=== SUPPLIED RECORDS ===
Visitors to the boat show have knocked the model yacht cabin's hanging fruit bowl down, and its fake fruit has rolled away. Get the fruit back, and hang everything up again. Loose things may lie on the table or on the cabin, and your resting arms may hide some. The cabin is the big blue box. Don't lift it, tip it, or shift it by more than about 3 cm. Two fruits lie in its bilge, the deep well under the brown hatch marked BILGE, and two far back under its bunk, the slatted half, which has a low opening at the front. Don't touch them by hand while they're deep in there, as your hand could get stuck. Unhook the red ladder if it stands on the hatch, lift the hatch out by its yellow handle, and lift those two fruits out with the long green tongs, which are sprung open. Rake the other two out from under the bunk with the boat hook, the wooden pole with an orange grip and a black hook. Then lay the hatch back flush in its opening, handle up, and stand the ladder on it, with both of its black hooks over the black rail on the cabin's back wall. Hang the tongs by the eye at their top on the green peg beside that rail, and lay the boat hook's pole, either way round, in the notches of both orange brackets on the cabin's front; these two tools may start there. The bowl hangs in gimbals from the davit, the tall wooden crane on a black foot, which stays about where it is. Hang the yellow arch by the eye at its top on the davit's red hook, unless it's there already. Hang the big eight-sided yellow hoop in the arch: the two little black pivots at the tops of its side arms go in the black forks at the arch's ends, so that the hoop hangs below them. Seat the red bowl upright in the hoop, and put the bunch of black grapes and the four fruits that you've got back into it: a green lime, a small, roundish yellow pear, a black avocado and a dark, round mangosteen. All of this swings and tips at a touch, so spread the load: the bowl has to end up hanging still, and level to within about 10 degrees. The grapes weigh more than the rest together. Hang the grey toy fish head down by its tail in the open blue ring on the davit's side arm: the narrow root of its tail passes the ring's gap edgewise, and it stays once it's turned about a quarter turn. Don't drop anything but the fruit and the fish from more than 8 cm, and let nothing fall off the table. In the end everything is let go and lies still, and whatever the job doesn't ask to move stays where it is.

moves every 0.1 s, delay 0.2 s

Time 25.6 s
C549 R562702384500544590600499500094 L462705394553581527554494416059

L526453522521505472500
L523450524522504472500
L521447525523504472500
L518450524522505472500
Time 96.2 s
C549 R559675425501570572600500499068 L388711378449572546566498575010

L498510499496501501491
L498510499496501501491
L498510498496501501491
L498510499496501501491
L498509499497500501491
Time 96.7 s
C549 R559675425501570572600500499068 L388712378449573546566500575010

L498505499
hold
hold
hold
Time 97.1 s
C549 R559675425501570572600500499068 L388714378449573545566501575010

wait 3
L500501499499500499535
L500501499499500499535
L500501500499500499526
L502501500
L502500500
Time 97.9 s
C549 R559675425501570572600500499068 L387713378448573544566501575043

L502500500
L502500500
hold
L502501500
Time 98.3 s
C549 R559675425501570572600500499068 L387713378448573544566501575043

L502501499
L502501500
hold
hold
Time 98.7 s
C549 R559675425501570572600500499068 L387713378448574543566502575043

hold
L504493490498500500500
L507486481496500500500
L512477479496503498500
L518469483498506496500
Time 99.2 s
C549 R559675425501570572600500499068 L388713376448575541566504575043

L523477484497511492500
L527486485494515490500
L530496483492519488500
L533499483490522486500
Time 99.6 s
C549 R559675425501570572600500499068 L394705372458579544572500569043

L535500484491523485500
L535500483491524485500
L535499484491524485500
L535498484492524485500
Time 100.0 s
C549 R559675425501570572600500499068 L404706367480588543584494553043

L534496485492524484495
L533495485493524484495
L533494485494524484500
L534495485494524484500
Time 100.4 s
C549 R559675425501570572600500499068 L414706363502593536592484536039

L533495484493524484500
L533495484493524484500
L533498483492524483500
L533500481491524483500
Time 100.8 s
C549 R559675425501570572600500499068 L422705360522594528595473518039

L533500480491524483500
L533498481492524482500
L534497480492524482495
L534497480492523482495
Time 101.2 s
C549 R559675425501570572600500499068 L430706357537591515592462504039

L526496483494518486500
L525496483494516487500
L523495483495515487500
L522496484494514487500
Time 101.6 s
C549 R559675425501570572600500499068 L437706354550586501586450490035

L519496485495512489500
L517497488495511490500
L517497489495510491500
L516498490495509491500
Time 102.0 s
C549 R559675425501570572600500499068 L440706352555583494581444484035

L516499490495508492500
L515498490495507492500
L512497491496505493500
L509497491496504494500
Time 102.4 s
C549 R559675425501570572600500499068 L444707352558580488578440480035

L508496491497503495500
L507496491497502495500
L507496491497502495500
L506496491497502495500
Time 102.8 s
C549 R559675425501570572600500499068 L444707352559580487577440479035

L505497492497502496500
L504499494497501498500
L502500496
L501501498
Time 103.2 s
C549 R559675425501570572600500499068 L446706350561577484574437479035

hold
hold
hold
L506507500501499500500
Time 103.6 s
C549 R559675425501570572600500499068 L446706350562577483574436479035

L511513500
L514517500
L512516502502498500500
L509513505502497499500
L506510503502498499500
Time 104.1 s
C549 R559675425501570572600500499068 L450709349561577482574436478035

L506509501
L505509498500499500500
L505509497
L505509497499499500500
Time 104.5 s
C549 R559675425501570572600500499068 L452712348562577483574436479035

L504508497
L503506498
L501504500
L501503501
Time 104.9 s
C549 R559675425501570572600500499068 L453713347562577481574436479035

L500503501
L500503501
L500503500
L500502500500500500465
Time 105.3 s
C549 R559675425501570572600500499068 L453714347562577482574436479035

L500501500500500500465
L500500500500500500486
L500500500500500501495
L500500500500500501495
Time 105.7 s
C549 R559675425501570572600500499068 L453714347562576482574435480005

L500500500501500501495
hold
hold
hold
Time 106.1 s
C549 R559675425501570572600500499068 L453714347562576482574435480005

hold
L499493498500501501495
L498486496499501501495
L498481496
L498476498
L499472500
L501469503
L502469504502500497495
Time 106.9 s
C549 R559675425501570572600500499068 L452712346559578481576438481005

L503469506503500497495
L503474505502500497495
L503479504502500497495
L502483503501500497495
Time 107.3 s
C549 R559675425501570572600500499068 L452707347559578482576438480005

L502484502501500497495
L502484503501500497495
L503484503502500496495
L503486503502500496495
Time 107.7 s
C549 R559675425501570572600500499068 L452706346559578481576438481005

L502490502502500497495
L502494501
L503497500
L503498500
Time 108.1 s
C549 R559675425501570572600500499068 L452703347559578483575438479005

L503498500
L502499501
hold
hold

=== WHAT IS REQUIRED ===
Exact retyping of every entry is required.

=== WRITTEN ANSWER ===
Visitors to the boat show have knocked the model yacht cabin's hanging fruit bowl down, and its fake fruit has rolled away. Get the fruit back, and hang everything up again. Loose things may lie on the table or on the cabin, and your resting arms may hide some. The cabin is the big blue box. Don't lift it, tip it, or shift it by more than about 3 cm. Two fruits lie in its bilge, the deep well under the brown hatch marked BILGE, and two far back under its bunk, the slatted half, which has a low opening at the front. Don't touch them by hand while they're deep in there, as your hand could get stuck. Unhook the red ladder if it stands on the hatch, lift the hatch out by its yellow handle, and lift those two fruits out with the long green tongs, which are sprung open. Rake the other two out from under the bunk with the boat hook, the wooden pole with an orange grip and a black hook. Then lay the hatch back flush in its opening, handle up, and stand the ladder on it, with both of its black hooks over the black rail on the cabin's back wall. Hang the tongs by the eye at their top on the green peg beside that rail, and lay the boat hook's pole, either way round, in the notches of both orange brackets on the cabin's front; these two tools may start there. The bowl hangs in gimbals from the davit, the tall wooden crane on a black foot, which stays about where it is. Hang the yellow arch by the eye at its top on the davit's red hook, unless it's there already. Hang the big eight-sided yellow hoop in the arch: the two little black pivots at the tops of its side arms go in the black forks at the arch's ends, so that the hoop hangs below them. Seat the red bowl upright in the hoop, and put the bunch of black grapes and the four fruits that you've got back into it: a green lime, a small, roundish yellow pear, a black avocado and a dark, round mangosteen. All of this swings and tips at a touch, so spread the load: the bowl has to end up hanging still, and level to within about 10 degrees. The grapes weigh more than the rest together. Hang the grey toy fish head down by its tail in the open blue ring on the davit's side arm: the narrow root of its tail passes the ring's gap edgewise, and it stays once it's turned about a quarter turn. Don't drop anything but the fruit and the fish from more than 8 cm, and let nothing fall off the table. In the end everything is let go and lies still, and whatever the job doesn't ask to move stays where it is.

moves every 0.1 s, delay 0.2 s

Time 25.6 s
C549 R562702384500544590600499500094 L462705394553581527554494416059

L526453522521505472500
L523450524522504472500
L521447525523504472500
L518450524522505472500
Time 96.2 s
C549 R559675425501570572600500499068 L388711378449572546566498575010

L498510499496501501491
L498510499496501501491
L498510498496501501491
L498510499496501501491
L498509499497500501491
Time 96.7 s
C549 R559675425501570572600500499068 L388712378449573546566500575010

L498505499
hold
hold
hold
Time 97.1 s
C549 R559675425501570572600500499068 L388714378449573545566501575010

wait 3
L500501499499500499535
L500501499499500499535
L500501500499500499526
L502501500
L502500500
Time 97.9 s
C549 R559675425501570572600500499068 L387713378448573544566501575043

L502500500
L502500500
hold
L502501500
Time 98.3 s
C549 R559675425501570572600500499068 L387713378448573544566501575043

L502501499
L502501500
hold
hold
Time 98.7 s
C549 R559675425501570572600500499068 L387713378448574543566502575043

hold
L504493490498500500500
L507486481496500500500
L512477479496503498500
L518469483498506496500
Time 99.2 s
C549 R559675425501570572600500499068 L388713376448575541566504575043

L523477484497511492500
L527486485494515490500
L530496483492519488500
L533499483490522486500
Time 99.6 s
C549 R559675425501570572600500499068 L394705372458579544572500569043

L535500484491523485500
L535500483491524485500
L535499484491524485500
L535498484492524485500
Time 100.0 s
C549 R559675425501570572600500499068 L404706367480588543584494553043

L534496485492524484495
L533495485493524484495
L533494485494524484500
L534495485494524484500
Time 100.4 s
C549 R559675425501570572600500499068 L414706363502593536592484536039

L533495484493524484500
L533495484493524484500
L533498483492524483500
L533500481491524483500
Time 100.8 s
C549 R559675425501570572600500499068 L422705360522594528595473518039

L533500480491524483500
L533498481492524482500
L534497480492524482495
L534497480492523482495
Time 101.2 s
C549 R559675425501570572600500499068 L430706357537591515592462504039

L526496483494518486500
L525496483494516487500
L523495483495515487500
L522496484494514487500
Time 101.6 s
C549 R559675425501570572600500499068 L437706354550586501586450490035

L519496485495512489500
L517497488495511490500
L517497489495510491500
L516498490495509491500
Time 102.0 s
C549 R559675425501570572600500499068 L440706352555583494581444484035

L516499490495508492500
L515498490495507492500
L512497491496505493500
L509497491496504494500
Time 102.4 s
C549 R559675425501570572600500499068 L444707352558580488578440480035

L508496491497503495500
L507496491497502495500
L507496491497502495500
L506496491497502495500
Time 102.8 s
C549 R559675425501570572600500499068 L444707352559580487577440479035

L505497492497502496500
L504499494497501498500
L502500496
L501501498
Time 103.2 s
C549 R559675425501570572600500499068 L446706350561577484574437479035

hold
hold
hold
L506507500501499500500
Time 103.6 s
C549 R559675425501570572600500499068 L446706350562577483574436479035

L511513500
L514517500
L512516502502498500500
L509513505502497499500
L506510503502498499500
Time 104.1 s
C549 R559675425501570572600500499068 L450709349561577482574436478035

L506509501
L505509498500499500500
L505509497
L505509497499499500500
Time 104.5 s
C549 R559675425501570572600500499068 L452712348562577483574436479035

L504508497
L503506498
L501504500
L501503501
Time 104.9 s
C549 R559675425501570572600500499068 L453713347562577481574436479035

L500503501
L500503501
L500503500
L500502500500500500465
Time 105.3 s
C549 R559675425501570572600500499068 L453714347562577482574436479035

L500501500500500500465
L500500500500500500486
L500500500500500501495
L500500500500500501495
Time 105.7 s
C549 R559675425501570572600500499068 L453714347562576482574435480005

L500500500501500501495
hold
hold
hold
Time 106.1 s
C549 R559675425501570572600500499068 L453714347562576482574435480005

hold
L499493498500501501495
L498486496499501501495
L498481496
L498476498
L499472500
L501469503
L502469504502500497495
Time 106.9 s
C549 R559675425501570572600500499068 L452712346559578481576438481005

L503469506503500497495
L503474505502500497495
L503479504502500497495
L502483503501500497495
Time 107.3 s
C549 R559675425501570572600500499068 L452707347559578482576438480005

L502484502501500497495
L502484503501500497495
L503484503502500496495
L503486503502500496495
Time 107.7 s
C549 R559675425501570572600500499068 L452706346559578481576438481005

L502490502502500497495
L502494501
L503497500
L503498500
Time 108.1 s
C549 R559675425501570572600500499068 L452703347559578483575438479005

L503498500
L502499501
hold
hold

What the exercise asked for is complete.